Corresponding points, &c.
“From Müller’s law,” Le Conte further says, “it is evident that each point—every rod or cone—in the retina has its invariable correspondent in the visual field, and vice versâ.”
|Law of visible direction.|
Le Conte’s law of visible direction states that, “Where the rays from any radiant strike the retina the impression is referred back along the ray line (the central ray of the pencil) into space, and therefore to its proper place.”

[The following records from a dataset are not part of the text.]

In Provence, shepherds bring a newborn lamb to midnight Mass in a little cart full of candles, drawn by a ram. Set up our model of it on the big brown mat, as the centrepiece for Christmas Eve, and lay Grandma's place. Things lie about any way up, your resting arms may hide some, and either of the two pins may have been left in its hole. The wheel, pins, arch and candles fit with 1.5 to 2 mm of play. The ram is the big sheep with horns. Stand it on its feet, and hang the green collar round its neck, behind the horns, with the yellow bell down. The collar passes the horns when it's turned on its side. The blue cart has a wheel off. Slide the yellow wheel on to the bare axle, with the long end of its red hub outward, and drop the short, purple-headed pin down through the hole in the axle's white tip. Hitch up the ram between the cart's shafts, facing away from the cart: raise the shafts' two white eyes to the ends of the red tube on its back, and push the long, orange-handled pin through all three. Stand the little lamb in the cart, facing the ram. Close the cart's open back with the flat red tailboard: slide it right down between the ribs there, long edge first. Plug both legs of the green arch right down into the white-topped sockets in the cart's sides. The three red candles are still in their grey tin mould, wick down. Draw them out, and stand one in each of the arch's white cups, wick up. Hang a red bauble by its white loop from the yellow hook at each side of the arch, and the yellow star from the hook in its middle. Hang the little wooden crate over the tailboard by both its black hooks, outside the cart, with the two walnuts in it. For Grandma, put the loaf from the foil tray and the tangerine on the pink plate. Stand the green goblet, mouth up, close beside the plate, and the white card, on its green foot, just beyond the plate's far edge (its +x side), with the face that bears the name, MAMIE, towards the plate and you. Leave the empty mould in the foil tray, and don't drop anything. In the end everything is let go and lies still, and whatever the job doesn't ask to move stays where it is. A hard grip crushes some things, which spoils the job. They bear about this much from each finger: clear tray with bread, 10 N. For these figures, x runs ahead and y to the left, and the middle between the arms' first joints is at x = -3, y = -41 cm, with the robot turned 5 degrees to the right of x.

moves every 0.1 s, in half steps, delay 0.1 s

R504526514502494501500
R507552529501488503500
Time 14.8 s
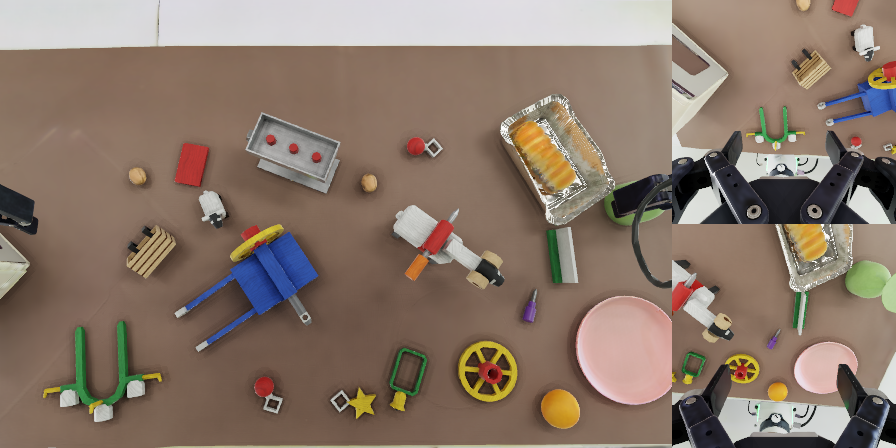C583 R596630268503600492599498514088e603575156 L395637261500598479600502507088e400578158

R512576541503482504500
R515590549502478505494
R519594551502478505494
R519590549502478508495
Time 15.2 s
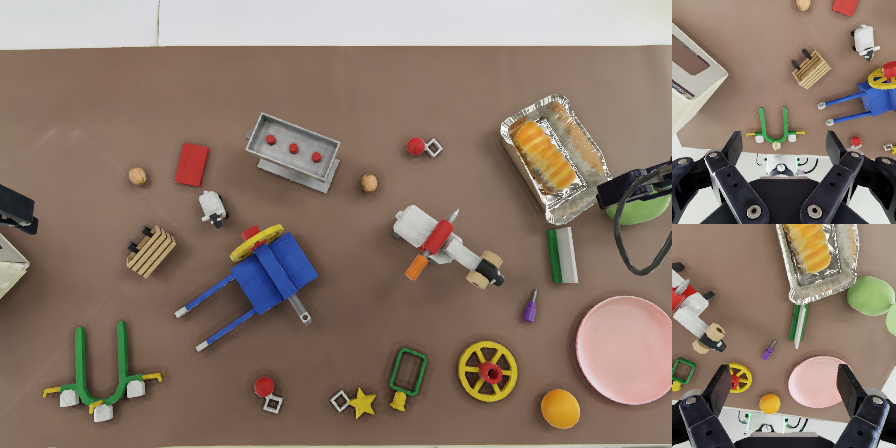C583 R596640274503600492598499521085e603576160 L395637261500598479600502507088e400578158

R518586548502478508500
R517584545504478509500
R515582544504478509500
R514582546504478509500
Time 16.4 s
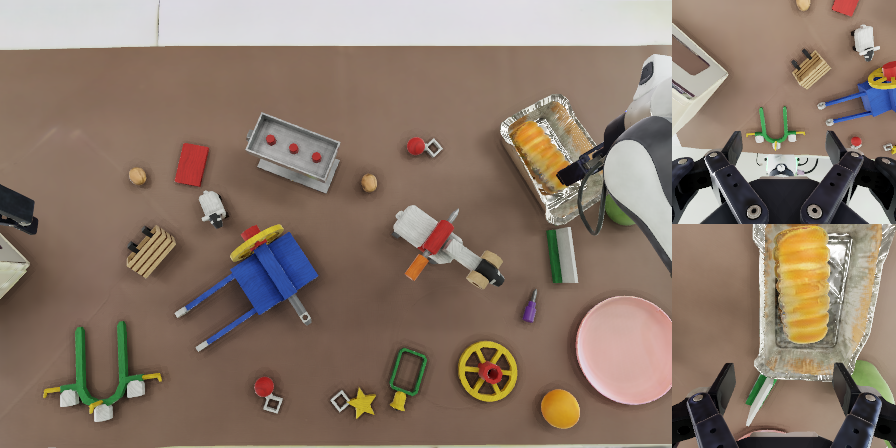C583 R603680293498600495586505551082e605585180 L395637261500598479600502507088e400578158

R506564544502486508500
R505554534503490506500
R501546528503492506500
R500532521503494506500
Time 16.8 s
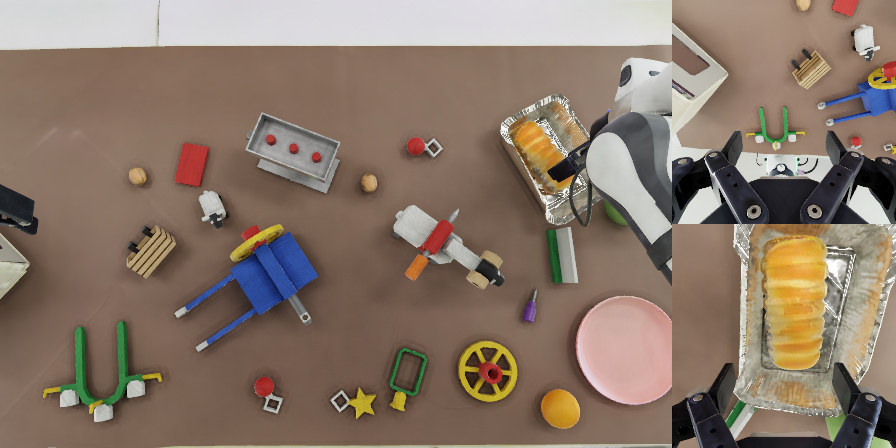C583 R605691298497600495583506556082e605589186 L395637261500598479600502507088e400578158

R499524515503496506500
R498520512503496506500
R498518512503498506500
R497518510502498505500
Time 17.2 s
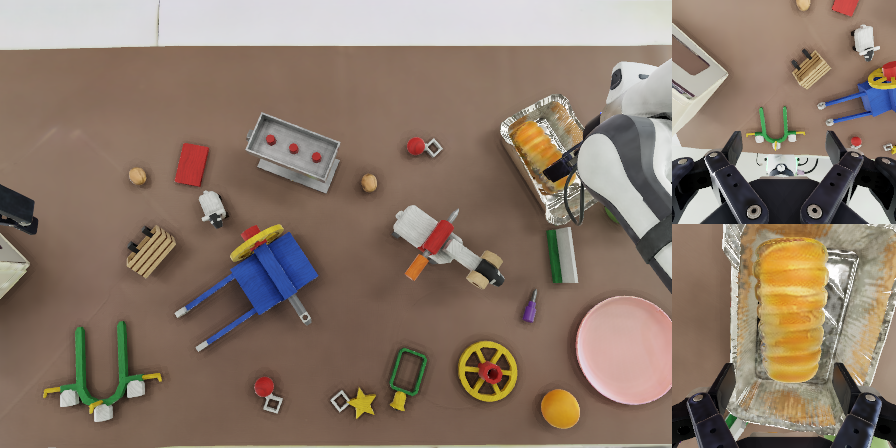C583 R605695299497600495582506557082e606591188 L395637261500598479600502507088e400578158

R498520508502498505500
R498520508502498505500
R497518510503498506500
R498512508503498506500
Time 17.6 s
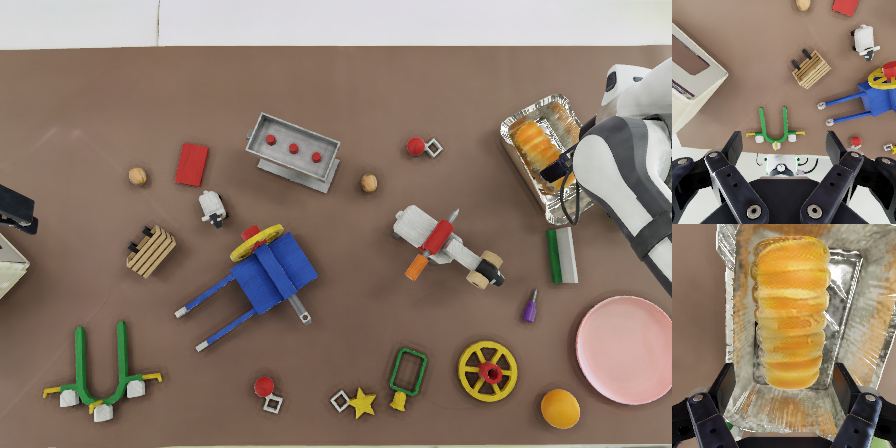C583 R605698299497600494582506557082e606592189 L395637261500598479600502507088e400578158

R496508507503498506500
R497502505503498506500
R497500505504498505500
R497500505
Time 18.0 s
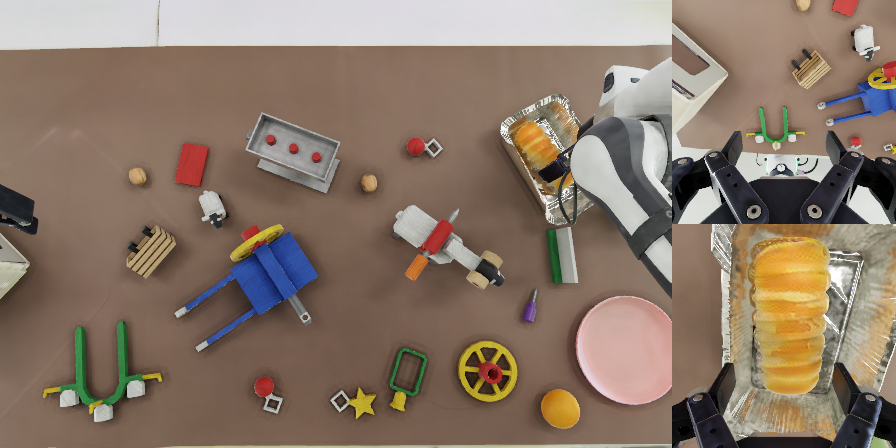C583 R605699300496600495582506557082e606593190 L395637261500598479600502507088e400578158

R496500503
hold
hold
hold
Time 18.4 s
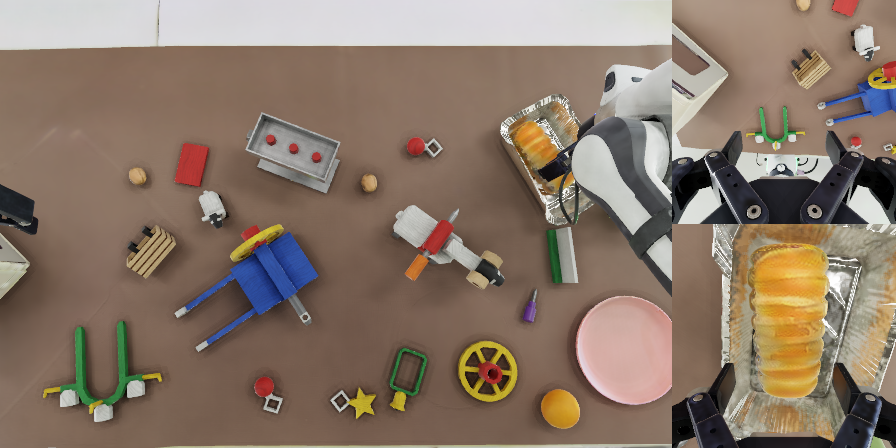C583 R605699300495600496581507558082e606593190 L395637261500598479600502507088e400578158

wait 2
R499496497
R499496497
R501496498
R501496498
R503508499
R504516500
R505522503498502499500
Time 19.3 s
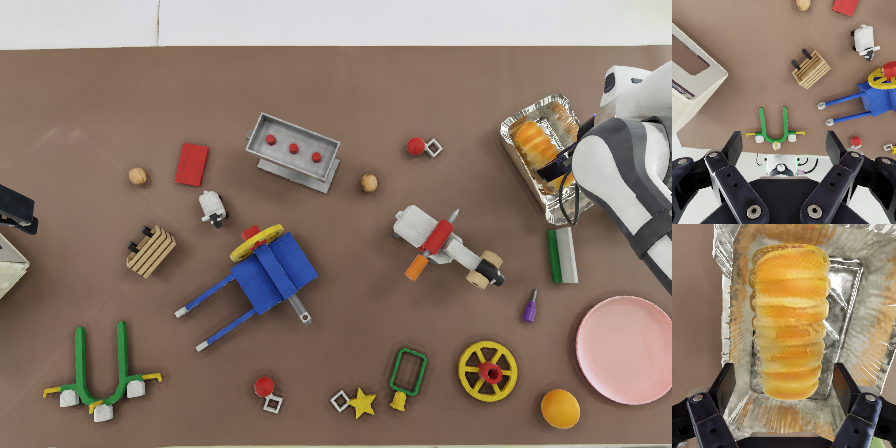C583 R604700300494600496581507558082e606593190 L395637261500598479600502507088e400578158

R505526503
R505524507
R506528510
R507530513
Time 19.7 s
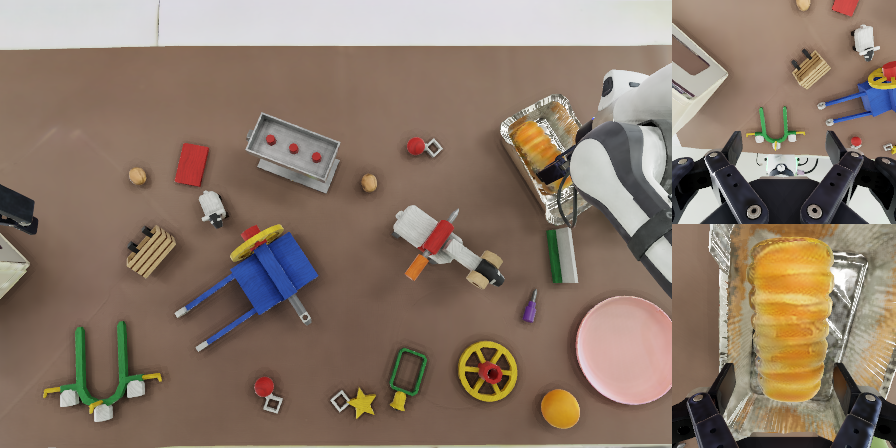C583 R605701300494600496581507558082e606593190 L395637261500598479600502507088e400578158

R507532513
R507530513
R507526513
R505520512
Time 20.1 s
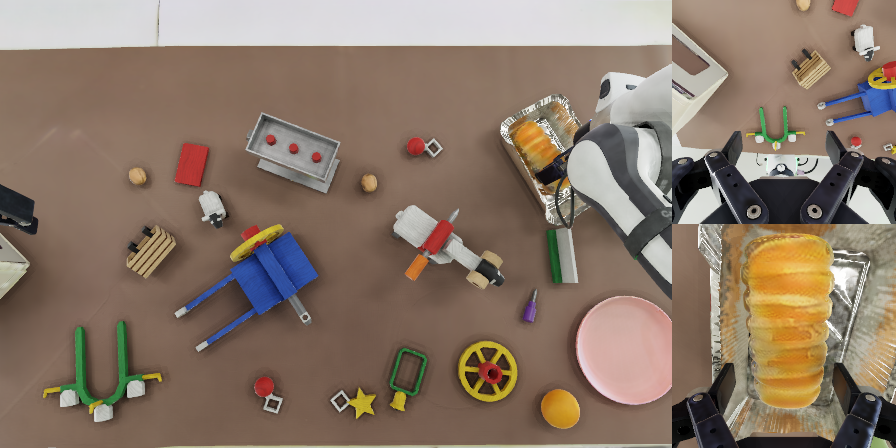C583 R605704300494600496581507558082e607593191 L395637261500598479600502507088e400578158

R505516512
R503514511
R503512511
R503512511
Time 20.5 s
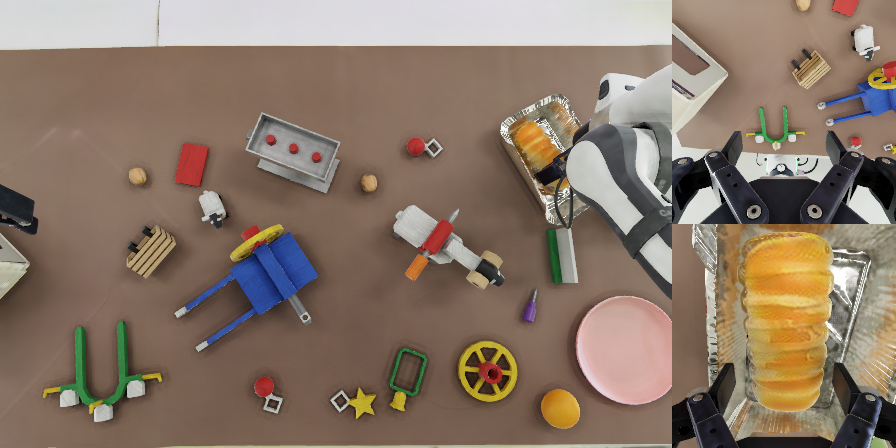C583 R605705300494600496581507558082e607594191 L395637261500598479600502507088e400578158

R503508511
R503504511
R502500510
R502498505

From these laws we understand why we see things in the relative positions which they occupy in space.
All the previous remarks are applicable to monocular vision.
C. Intensity.
Intensity.
A quotation from Helmholtz will best illustrate this point. He says, “If the artist is to imitate exactly the impression which the object produces on our eye, he ought to be able to dispose of brightness and darkness equal to that which nature offers. But of this there can be no idea. Let me give a case in point. Let there be in a picture-gallery a desert scene, in which a procession of Bedouins, shrouded in white, and of dark negroes, marches under the burning sunshine; close to it a bluish moonlight scene, where the moon is reflected in the water, and groups of trees, and human forms, are seen to be faintly indicated in the darkness. You know from experience that both pictures, if they are well done, can produce with surprising vividness the representation of their objects; and yet in both pictures the brightest parts are produced with the same white lead, which is but slightly altered by admixtures; while the darkest parts are produced with black. Both being hung on the same wall, share the same light, and the brightest as well as the darkest parts of the two scarcely differ as concerns the degree of their brightness.
How is it, however, with the actual degrees of brightness represented. The relation between the lightness of the sun’s light, and that of the moon, was measured by Wollaston, who compared their intensities with that of the light of candles of the same material. He thus found that the luminosity of the sun is 800,000 times that of the brightest light of a full moon.